It's a booming business, and more and more consumers are drowning themselves in the small pool market. Why? Because it's convenient, it's less expensive, and it's worth it if it means they get to play footsie with the water year 'round. No offense to using larger pools because for years, they were the anchor in the residential swimming pool market. But as can be seen in mega-homes along Riverside Drive or the stylish dwellings in Harbor Town, homes are getting bigger and backyards are getting smaller. In dense cities like New York City, don't look for grass. The rooftop is literally the neighbor's backyard.
Here's a look at what's showing up in your neighbor's backyard.

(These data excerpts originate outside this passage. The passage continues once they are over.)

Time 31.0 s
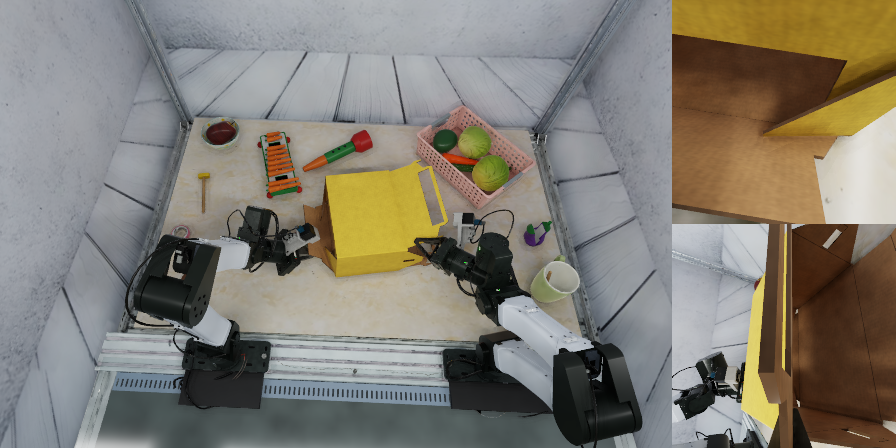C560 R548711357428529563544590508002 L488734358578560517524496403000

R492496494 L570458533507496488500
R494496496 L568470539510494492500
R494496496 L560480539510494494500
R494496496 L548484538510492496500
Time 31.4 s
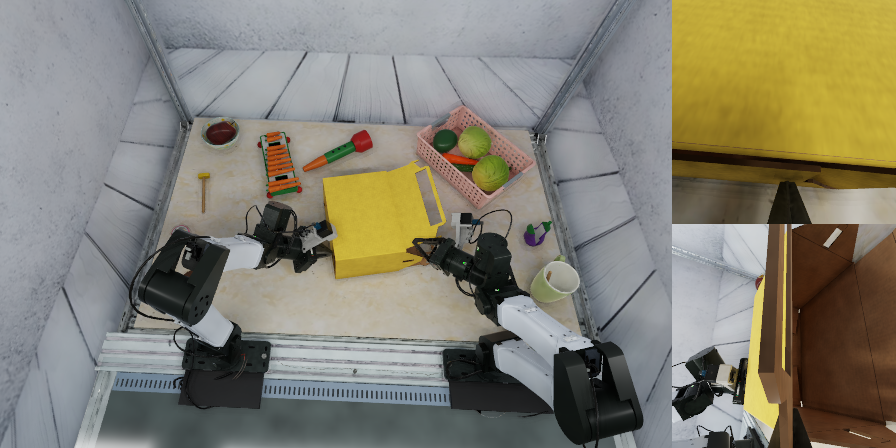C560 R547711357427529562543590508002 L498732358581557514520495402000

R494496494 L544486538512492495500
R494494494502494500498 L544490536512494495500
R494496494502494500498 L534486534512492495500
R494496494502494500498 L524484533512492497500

Trying to find a lane to swim laps got to be a little frustrating for Dr. Nancy Simco. For a while, she went from swimming at the University of Memphis facility to swimming at the YMCA whenever she could get a lane. Even then, she had to contend with operating hours. So when the opportunity came for her to get her own pool three years ago, she jumped at it.
As chair of the philosophy department and instructor of logic at the U of M, Simco calls it a day in the halls of academia and retreats to her 7-by-14-foot Endless Pool, enclosed in her backyard accented by huge ferns, landscaped seating areas she designed herself, and her three playful Golden Retrievers. It doesn't matter that the pool is not quite long enough to do laps, because she can stroke, do water aerobics, weight train and jog while staying in one place.
"It beats the heck out of driving to the Y at 5:30 in the morning," she says. "Some people ask if I get bored just staying in one place, and I say no. And if I get bored, I can certainly turn up the current."
Simco swims against the current, which is equivalent to swimming upstream. The Endless Pool current ranges from 0 to 3 miles per hour and is powered by a 16-inch propeller, no jets.
A standard Endless Pool costs about the same as a family sized car. However, you have the option to upgrade. Simco wanted her pool deeper to do water aerobics.
Chris Wackman, senior vice president of sales for the Pennsylvania-based company, says the pool can fit through any 30-inch wide door and can be installed in any ground-floor space in your home, including the basement, deck, garage or sunroom. It also holds 2,500 gallons of water, one-tenth the amount of water a standard size pool holds. The less water, the less money you spend on maintenance. Fall, he says, is their busiest time of year.
"Labor Day is the worst day of the year for a swimmer who doesn't have his own water," says Wackman. That's because Labor Day ushers in the fall and winter months when outdoor public facilities pull the plug until next season, which puts an end to the aquatic workout.
"You can do virtually anything in the pool that you can do outside the pool, and it's going to be much more efficient and effective for you because the resistance of the water alone is 11 times that of the air around you," Wackman says.
Maybe bigger is better. But when it comes to residential swimming retreats, smaller is smarter.